Tunnel Warfare (1965): a model film on resistance

     Tunnel Warfare (1965, dir. Ren Xudong), is a model film about resistance. It not only takes resistance against the Japanese as a major theme, but is an explicitly political film that trumpets resistance under the guidance of Mao Zedong's Chinese Communist Party. Indeed, it is so overtly political that it might be dismissed by many viewers today as a piece of propaganda. Yet it is valuable because it reveals a lot about how the war has been portrayed to and understood by millions, and also depicts key elements of the Communists' strategy of resisting the Japanese.

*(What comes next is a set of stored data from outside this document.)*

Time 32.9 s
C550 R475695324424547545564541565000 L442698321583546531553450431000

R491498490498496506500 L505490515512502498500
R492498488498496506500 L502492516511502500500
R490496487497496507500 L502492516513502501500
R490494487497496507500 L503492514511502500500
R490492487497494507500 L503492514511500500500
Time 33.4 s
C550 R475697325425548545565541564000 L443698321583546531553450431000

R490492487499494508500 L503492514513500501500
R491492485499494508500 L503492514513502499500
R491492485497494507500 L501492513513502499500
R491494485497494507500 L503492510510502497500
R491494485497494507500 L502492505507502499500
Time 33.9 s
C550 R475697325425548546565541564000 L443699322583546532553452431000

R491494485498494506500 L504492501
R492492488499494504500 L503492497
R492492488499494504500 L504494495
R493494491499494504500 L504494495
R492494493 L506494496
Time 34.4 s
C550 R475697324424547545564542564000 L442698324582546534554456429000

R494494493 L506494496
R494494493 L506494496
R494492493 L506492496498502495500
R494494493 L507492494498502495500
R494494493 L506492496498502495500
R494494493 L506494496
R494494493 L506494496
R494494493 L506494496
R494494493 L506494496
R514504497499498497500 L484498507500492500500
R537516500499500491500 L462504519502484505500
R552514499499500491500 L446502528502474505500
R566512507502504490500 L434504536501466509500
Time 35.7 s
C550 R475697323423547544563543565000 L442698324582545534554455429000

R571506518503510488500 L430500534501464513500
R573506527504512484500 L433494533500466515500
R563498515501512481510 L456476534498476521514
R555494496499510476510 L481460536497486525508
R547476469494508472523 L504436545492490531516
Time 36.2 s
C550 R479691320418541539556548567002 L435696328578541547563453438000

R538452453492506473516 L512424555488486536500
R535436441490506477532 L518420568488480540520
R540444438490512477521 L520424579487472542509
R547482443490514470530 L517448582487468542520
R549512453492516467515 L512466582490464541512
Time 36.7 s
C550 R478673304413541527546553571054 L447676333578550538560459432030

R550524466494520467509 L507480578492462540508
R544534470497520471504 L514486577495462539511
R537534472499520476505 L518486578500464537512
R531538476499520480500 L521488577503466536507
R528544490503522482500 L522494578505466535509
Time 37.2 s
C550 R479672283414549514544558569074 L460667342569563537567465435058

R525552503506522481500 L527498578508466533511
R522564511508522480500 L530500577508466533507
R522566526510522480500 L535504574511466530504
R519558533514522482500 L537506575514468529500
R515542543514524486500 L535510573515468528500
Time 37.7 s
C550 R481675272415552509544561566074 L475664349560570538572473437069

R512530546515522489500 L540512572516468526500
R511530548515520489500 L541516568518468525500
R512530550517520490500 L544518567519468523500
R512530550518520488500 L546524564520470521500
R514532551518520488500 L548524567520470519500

     The CCP presented Tunnel Warfare as a model film. It was a product of the early Maoist era, the Seventeen Years from 1949 to 1966, during which the party established control over production and exhibition, and sought, in the words of the prominent Communist intellectual Guo Moruo, 'to eliminate the poisonous imperialist films gradually and strengthen the educational nature of the people's film industry'.49 Like many other works of art and literature, it followed the central tenets of Mao Zedong's 1942 "Talks at the Yan'an Conference on Literature and Art", which dictated that art should serve politics. The purpose was to harness the power of these cultural forms to serve political goals, as well as to rein in intellectuals to make sure that they did not promote ideas that contradicted the party's objectives.50 In a careful analysis of films of the period, one scholar has detected a "distinct generic style" that reveals a "revolutionary romanticism" amalgamated with Socialist Realism. It was a "cinematic orthodoxy" that fully conformed with Maoist ideology.51 In this orthodox style, peasants, workers, and soldiers all strive to resist the Japanese or bring about revolution—under the guidance of Chairman Mao's Chinese Communist Party. And unlike earlier films whose aesthetics and messages may have been more sophisticated and subtle, there is no ambiguity in films like Tunnel Warfare, which adopt a colloquial language and fast-paced action and a cast of unmistakable heroes and villains to educate and entertain the masses for whom they were intended. A number of works that the party leadership and audiences deemed especially successful at achieving these goals became known as 'red classics'. This term was first applied to certain novels from the Seventeen Years, but later broadened to include more cultural forms including films, plays, operas and ballets, picture storybooks, and artworks.52Tunnel Warfare was one of the films that attained the status of a 'red classic'. Indeed, it was produced for educating the people, together with Mine Warfare (Dilei zhan, 1962). The two war films were repeatedly shown, often at open-air venues, nationwide throughout the Cultural Revolution (1966–1976) and unquestionably had a powerful effect in shaping how people, especially children, imagined the war.53 Tunnel Warfare has been watched by millions of Chinese over decades and retains the power to entertain and inform audiences worldwide today.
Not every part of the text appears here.